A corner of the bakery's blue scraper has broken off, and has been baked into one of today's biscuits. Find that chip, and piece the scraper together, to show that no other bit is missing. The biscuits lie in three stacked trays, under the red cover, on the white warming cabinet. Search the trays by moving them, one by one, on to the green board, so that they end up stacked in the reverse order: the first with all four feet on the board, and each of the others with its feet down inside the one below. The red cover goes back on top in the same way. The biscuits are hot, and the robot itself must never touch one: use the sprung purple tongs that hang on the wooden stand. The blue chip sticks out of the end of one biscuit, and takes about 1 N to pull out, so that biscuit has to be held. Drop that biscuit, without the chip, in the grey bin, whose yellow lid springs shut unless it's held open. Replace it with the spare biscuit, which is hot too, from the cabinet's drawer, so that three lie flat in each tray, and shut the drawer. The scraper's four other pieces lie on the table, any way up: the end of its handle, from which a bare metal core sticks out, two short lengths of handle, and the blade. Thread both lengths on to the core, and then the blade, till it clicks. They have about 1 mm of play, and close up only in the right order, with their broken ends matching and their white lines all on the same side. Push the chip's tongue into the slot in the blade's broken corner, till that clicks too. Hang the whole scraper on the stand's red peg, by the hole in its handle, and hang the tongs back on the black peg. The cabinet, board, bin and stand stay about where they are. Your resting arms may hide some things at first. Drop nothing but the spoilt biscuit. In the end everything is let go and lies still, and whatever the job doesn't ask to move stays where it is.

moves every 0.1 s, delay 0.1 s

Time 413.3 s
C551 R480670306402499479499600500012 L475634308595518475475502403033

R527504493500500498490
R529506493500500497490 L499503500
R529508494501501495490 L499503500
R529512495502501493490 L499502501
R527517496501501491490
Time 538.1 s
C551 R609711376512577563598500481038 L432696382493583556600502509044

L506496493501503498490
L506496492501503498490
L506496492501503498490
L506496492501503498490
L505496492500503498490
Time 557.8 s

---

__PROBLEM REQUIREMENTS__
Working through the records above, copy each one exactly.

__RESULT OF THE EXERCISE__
A corner of the bakery's blue scraper has broken off, and has been baked into one of today's biscuits. Find that chip, and piece the scraper together, to show that no other bit is missing. The biscuits lie in three stacked trays, under the red cover, on the white warming cabinet. Search the trays by moving them, one by one, on to the green board, so that they end up stacked in the reverse order: the first with all four feet on the board, and each of the others with its feet down inside the one below. The red cover goes back on top in the same way. The biscuits are hot, and the robot itself must never touch one: use the sprung purple tongs that hang on the wooden stand. The blue chip sticks out of the end of one biscuit, and takes about 1 N to pull out, so that biscuit has to be held. Drop that biscuit, without the chip, in the grey bin, whose yellow lid springs shut unless it's held open. Replace it with the spare biscuit, which is hot too, from the cabinet's drawer, so that three lie flat in each tray, and shut the drawer. The scraper's four other pieces lie on the table, any way up: the end of its handle, from which a bare metal core sticks out, two short lengths of handle, and the blade. Thread both lengths on to the core, and then the blade, till it clicks. They have about 1 mm of play, and close up only in the right order, with their broken ends matching and their white lines all on the same side. Push the chip's tongue into the slot in the blade's broken corner, till that clicks too. Hang the whole scraper on the stand's red peg, by the hole in its handle, and hang the tongs back on the black peg. The cabinet, board, bin and stand stay about where they are. Your resting arms may hide some things at first. Drop nothing but the spoilt biscuit. In the end everything is let go and lies still, and whatever the job doesn't ask to move stays where it is.

moves every 0.1 s, delay 0.1 s

Time 413.3 s
C551 R480670306402499479499600500012 L475634308595518475475502403033

R527504493500500498490
R529506493500500497490 L499503500
R529508494501501495490 L499503500
R529512495502501493490 L499502501
R527517496501501491490
Time 538.1 s
C551 R609711376512577563598500481038 L432696382493583556600502509044

L506496493501503498490
L506496492501503498490
L506496492501503498490
L506496492501503498490
L505496492500503498490
Time 557.8 s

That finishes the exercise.